Summary: The Breast Surgery Collaborative Community (BSCC) states that an en bloc capsulectomy is only necessary for confirmed or suspected breast implant-associated cancer after thorough evaluation, emphasizing informed consent, evidence-based care, and the need for continued monitoring, while warning against unnecessary procedures driven by patient fears.
Key Takeaways:
- The Breast Surgery Collaborative Community (BSCC) states that en bloc capsulectomy is only necessary for patients with confirmed or suspected breast implant-associated cancer after thorough medical evaluation, emphasizing that this complex and costly procedure should not be recommended based on patient fears alone.
- The BSCC highlights that it is unknown whether removing breast implants, with or without capsulectomy, prevents future breast implant-associated cancer and stresses the importance of continued clinical monitoring and imaging surveillance for patients undergoing capsulectomy, particularly those with textured implants.
- Informed consent and shared decision-making are crucial, with plastic surgeons responsible for providing patients with evidence-based information and ensuring they understand all options and associated risks, especially given the prevalence of misinformation online.
A consensus statement from the Breast Surgery Collaborative Community (BSCC), which includes patient advocates, board-certified plastic surgeons, and other stakeholders, provides clear guidance on managing breast implant capsules.
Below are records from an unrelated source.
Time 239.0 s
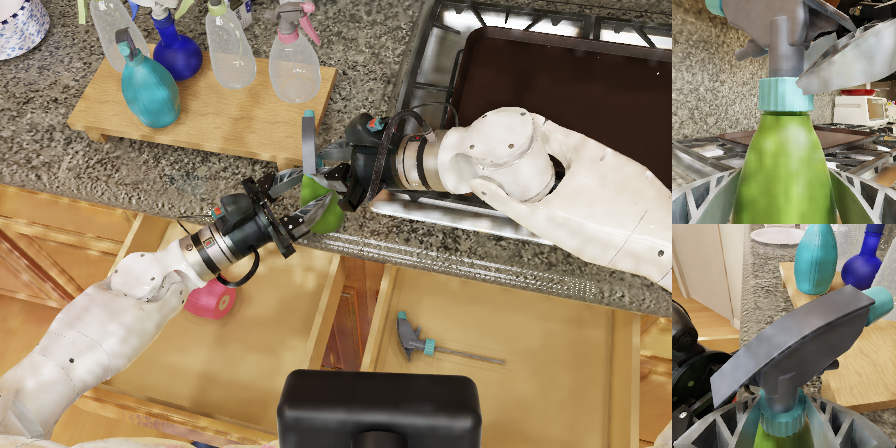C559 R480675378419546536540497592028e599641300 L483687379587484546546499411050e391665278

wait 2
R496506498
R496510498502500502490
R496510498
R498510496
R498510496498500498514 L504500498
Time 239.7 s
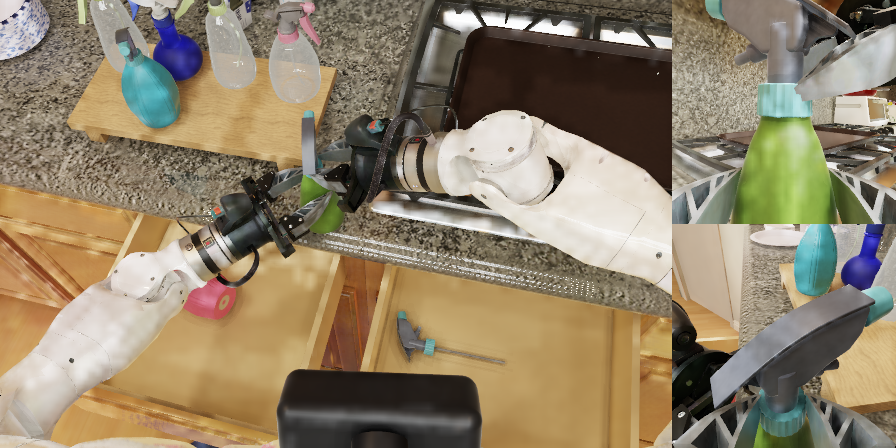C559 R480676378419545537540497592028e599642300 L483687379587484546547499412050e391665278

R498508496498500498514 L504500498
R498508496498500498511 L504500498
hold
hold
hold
Experts Warn Against Unnecessary Capsulectomies
The BSCC, with representatives from the American Society of Plastic Surgeons (ASPS) and The Aesthetic Society, emphasizes that an en bloc capsulectomy—a lengthy, complex, and costly procedure—is only necessary for patients with confirmed or suspected breast implant-associated cancer after a thorough medical evaluation.
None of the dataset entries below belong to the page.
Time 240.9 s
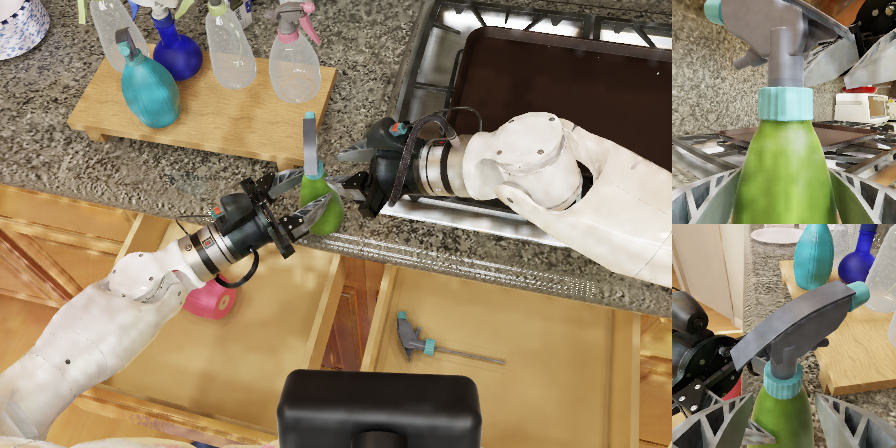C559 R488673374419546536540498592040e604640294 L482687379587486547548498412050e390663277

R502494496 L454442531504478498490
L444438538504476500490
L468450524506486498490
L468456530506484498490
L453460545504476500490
“It’s unfortunate, but there are surgeons who will capitalize on a patient’s trust or fear to urge them toward the more costly and riskier procedure,” says The Plastic Surgery Foundation (PSF) President Scot Bradley Glasberg, MD, who is a co-founder of the BSCC. “In actuality, the en bloc is only necessary in very specific cases, and it can leave patients with significant breast deformities and be prone to complications. Ultimately, it should be the science and clinical data that dictates clinical care and guidelines.”
Informed Consent Key for Implant Procedures
The BSCC consensus statement points out that it is currently unknown whether the removal of breast implants with or without a capsulectomy will prevent the future development of a breast implant-associated cancer. It also says there is a rare subset of patients who have still developed breast implant-associated cancer after capsulectomy.
The BSCC statement adds that patients who decide to undergo a capsulectomy, particularly those with textured implants, must continue standard clinical monitoring and imaging surveillance after that surgery.
“It’s absolutely vital that patients be made aware of all options and the risks associated with any surgical procedure during the informed consent process,” says William P. Adams Jr., MD, a past president of The Aesthetic Society, The Aesthetic Foundation, and a co-founder of BSCC.
“It is always a patient’s choice to elect to undergo a procedure such as a capsulectomy, provided the risks of such a surgery are clearly understood,” Adams adds. “However, it is our responsibility as plastic surgeons to ensure that patients get the best evidence-based information developed through high-level science, and right now, many patients are being given a lot of misinformation on the internet and social media sites.”
Four Types of Capsulectomy Procedures
The BSCC consensus statement defines four types of capsulectomy:
- Total intact capsulectomy: Complete removal of the breast implant capsule as a single unit.
- Total capsulectomy (total precise capsulectomy): Complete removal of the breast implant capsule, not necessarily done as a single unit or in one piece.
- Partial capsulectomy: Removal of the breast implant capsule where some capsule is left behind.
- En bloc capsulectomy: Removal of the breast implant capsule with a margin of uninvolved tissue for treatment of suspected or established breast implant-associated cancers after appropriate medical workup.
Further, the BSCC consensus statement explicitly states, “The absolute and only indication for an en bloc capsulectomy is for an established or suspected breast implant-associated cancer after appropriate medical workup.”
Shared Decision-Making Essential for Capsulectomy
The BSCC notes that the informed-consent process for patients considering a capsulectomy should be a shared decision-making process with their surgeon, including a discussion of potential benefits and risks. This should include patient concerns regarding systemic symptoms, often referred to as Breast Implant Illness (BII), the risk of breast implant-associated cancers involving the capsule (such as BIA-ALCL, BIA-SCC, etc.), and any potential future risks, especially resulting from textured implants and tissue expanders.
Importantly, the risk of the capsulectomy procedure itself, including the patient’s medical history, must also be weighed against those risks noted.